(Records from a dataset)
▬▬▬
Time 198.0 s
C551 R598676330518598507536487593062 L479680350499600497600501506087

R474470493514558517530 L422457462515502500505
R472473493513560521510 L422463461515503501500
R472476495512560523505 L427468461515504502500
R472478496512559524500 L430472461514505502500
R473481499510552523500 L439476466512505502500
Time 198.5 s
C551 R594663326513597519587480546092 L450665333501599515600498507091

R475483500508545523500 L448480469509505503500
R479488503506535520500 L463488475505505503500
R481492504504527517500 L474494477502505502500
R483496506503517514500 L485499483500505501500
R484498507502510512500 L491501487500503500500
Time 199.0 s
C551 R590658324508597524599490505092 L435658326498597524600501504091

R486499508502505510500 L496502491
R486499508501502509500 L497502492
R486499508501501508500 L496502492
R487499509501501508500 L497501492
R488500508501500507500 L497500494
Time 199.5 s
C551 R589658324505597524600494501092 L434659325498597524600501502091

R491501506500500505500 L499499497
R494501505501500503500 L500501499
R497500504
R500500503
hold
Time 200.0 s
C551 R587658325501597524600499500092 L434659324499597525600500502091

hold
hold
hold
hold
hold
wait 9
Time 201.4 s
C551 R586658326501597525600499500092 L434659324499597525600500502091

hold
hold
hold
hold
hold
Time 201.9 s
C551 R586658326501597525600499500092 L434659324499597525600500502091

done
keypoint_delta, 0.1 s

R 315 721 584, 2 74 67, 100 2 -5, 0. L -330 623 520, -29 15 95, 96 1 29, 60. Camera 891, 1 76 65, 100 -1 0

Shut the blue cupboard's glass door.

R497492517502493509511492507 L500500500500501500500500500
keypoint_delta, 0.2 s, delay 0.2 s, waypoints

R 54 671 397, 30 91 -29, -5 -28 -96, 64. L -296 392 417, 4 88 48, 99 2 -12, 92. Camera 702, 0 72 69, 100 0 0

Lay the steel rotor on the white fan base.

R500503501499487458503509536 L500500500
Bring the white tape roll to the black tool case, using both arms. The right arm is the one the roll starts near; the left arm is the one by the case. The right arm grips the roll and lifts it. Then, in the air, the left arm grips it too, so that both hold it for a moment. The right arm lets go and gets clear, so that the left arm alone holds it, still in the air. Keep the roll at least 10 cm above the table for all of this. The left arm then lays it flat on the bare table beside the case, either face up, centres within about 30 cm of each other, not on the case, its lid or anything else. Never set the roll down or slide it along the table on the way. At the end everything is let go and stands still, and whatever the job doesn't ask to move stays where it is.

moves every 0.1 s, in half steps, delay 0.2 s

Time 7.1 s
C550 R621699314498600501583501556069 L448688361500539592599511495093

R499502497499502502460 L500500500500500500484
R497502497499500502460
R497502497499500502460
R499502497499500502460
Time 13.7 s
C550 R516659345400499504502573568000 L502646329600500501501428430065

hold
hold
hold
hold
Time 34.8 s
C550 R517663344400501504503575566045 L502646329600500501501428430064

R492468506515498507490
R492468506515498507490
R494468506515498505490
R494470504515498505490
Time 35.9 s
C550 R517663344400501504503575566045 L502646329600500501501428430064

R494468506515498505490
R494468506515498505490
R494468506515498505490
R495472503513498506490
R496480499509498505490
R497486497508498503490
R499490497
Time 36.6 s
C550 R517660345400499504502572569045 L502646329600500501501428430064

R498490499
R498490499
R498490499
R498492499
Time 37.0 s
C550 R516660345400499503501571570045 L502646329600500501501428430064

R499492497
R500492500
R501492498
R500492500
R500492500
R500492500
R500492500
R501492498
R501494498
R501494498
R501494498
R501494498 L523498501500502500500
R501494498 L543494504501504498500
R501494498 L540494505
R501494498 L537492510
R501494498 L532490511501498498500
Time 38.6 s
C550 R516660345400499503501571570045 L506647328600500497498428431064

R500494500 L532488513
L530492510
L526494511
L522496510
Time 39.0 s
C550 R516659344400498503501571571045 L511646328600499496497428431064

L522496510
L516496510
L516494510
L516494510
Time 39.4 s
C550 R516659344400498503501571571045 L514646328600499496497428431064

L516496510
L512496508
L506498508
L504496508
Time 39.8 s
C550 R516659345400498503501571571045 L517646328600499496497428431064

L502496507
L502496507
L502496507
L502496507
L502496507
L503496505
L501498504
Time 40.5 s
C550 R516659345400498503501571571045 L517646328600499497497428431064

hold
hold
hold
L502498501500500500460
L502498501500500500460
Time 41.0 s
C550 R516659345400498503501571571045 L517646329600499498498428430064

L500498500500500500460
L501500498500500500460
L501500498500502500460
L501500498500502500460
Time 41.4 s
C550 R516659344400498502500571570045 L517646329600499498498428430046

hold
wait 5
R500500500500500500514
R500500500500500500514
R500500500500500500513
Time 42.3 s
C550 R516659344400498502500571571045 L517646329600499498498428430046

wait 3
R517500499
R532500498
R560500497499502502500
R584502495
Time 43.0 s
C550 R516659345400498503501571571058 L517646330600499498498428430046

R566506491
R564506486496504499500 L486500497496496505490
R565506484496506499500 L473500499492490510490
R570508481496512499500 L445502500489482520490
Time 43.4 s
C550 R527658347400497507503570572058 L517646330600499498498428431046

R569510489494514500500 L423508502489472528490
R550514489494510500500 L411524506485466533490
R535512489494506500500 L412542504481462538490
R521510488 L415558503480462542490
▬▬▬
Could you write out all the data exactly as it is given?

Time 198.0 s
C551 R598676330518598507536487593062 L479680350499600497600501506087

R474470493514558517530 L422457462515502500505
R472473493513560521510 L422463461515503501500
R472476495512560523505 L427468461515504502500
R472478496512559524500 L430472461514505502500
R473481499510552523500 L439476466512505502500
Time 198.5 s
C551 R594663326513597519587480546092 L450665333501599515600498507091

R475483500508545523500 L448480469509505503500
R479488503506535520500 L463488475505505503500
R481492504504527517500 L474494477502505502500
R483496506503517514500 L485499483500505501500
R484498507502510512500 L491501487500503500500
Time 199.0 s
C551 R590658324508597524599490505092 L435658326498597524600501504091

R486499508502505510500 L496502491
R486499508501502509500 L497502492
R486499508501501508500 L496502492
R487499509501501508500 L497501492
R488500508501500507500 L497500494
Time 199.5 s
C551 R589658324505597524600494501092 L434659325498597524600501502091

R491501506500500505500 L499499497
R494501505501500503500 L500501499
R497500504
R500500503
hold
Time 200.0 s
C551 R587658325501597524600499500092 L434659324499597525600500502091

hold
hold
hold
hold
hold
wait 9
Time 201.4 s
C551 R586658326501597525600499500092 L434659324499597525600500502091

hold
hold
hold
hold
hold
Time 201.9 s
C551 R586658326501597525600499500092 L434659324499597525600500502091

done
keypoint_delta, 0.1 s

R 315 721 584, 2 74 67, 100 2 -5, 0. L -330 623 520, -29 15 95, 96 1 29, 60. Camera 891, 1 76 65, 100 -1 0

Shut the blue cupboard's glass door.

R497492517502493509511492507 L500500500500501500500500500
keypoint_delta, 0.2 s, delay 0.2 s, waypoints

R 54 671 397, 30 91 -29, -5 -28 -96, 64. L -296 392 417, 4 88 48, 99 2 -12, 92. Camera 702, 0 72 69, 100 0 0

Lay the steel rotor on the white fan base.

R500503501499487458503509536 L500500500
Bring the white tape roll to the black tool case, using both arms. The right arm is the one the roll starts near; the left arm is the one by the case. The right arm grips the roll and lifts it. Then, in the air, the left arm grips it too, so that both hold it for a moment. The right arm lets go and gets clear, so that the left arm alone holds it, still in the air. Keep the roll at least 10 cm above the table for all of this. The left arm then lays it flat on the bare table beside the case, either face up, centres within about 30 cm of each other, not on the case, its lid or anything else. Never set the roll down or slide it along the table on the way. At the end everything is let go and stands still, and whatever the job doesn't ask to move stays where it is.

moves every 0.1 s, in half steps, delay 0.2 s

Time 7.1 s
C550 R621699314498600501583501556069 L448688361500539592599511495093

R499502497499502502460 L500500500500500500484
R497502497499500502460
R497502497499500502460
R499502497499500502460
Time 13.7 s
C550 R516659345400499504502573568000 L502646329600500501501428430065

hold
hold
hold
hold
Time 34.8 s
C550 R517663344400501504503575566045 L502646329600500501501428430064

R492468506515498507490
R492468506515498507490
R494468506515498505490
R494470504515498505490
Time 35.9 s
C550 R517663344400501504503575566045 L502646329600500501501428430064

R494468506515498505490
R494468506515498505490
R494468506515498505490
R495472503513498506490
R496480499509498505490
R497486497508498503490
R499490497
Time 36.6 s
C550 R517660345400499504502572569045 L502646329600500501501428430064

R498490499
R498490499
R498490499
R498492499
Time 37.0 s
C550 R516660345400499503501571570045 L502646329600500501501428430064

R499492497
R500492500
R501492498
R500492500
R500492500
R500492500
R500492500
R501492498
R501494498
R501494498
R501494498
R501494498 L523498501500502500500
R501494498 L543494504501504498500
R501494498 L540494505
R501494498 L537492510
R501494498 L532490511501498498500
Time 38.6 s
C550 R516660345400499503501571570045 L506647328600500497498428431064

R500494500 L532488513
L530492510
L526494511
L522496510
Time 39.0 s
C550 R516659344400498503501571571045 L511646328600499496497428431064

L522496510
L516496510
L516494510
L516494510
Time 39.4 s
C550 R516659344400498503501571571045 L514646328600499496497428431064

L516496510
L512496508
L506498508
L504496508
Time 39.8 s
C550 R516659345400498503501571571045 L517646328600499496497428431064

L502496507
L502496507
L502496507
L502496507
L502496507
L503496505
L501498504
Time 40.5 s
C550 R516659345400498503501571571045 L517646328600499497497428431064

hold
hold
hold
L502498501500500500460
L502498501500500500460
Time 41.0 s
C550 R516659345400498503501571571045 L517646329600499498498428430064

L500498500500500500460
L501500498500500500460
L501500498500502500460
L501500498500502500460
Time 41.4 s
C550 R516659344400498502500571570045 L517646329600499498498428430046

hold
wait 5
R500500500500500500514
R500500500500500500514
R500500500500500500513
Time 42.3 s
C550 R516659344400498502500571571045 L517646329600499498498428430046

wait 3
R517500499
R532500498
R560500497499502502500
R584502495
Time 43.0 s
C550 R516659345400498503501571571058 L517646330600499498498428430046

R566506491
R564506486496504499500 L486500497496496505490
R565506484496506499500 L473500499492490510490
R570508481496512499500 L445502500489482520490
Time 43.4 s
C550 R527658347400497507503570572058 L517646330600499498498428431046

R569510489494514500500 L423508502489472528490
R550514489494510500500 L411524506485466533490
R535512489494506500500 L412542504481462538490
R521510488 L415558503480462542490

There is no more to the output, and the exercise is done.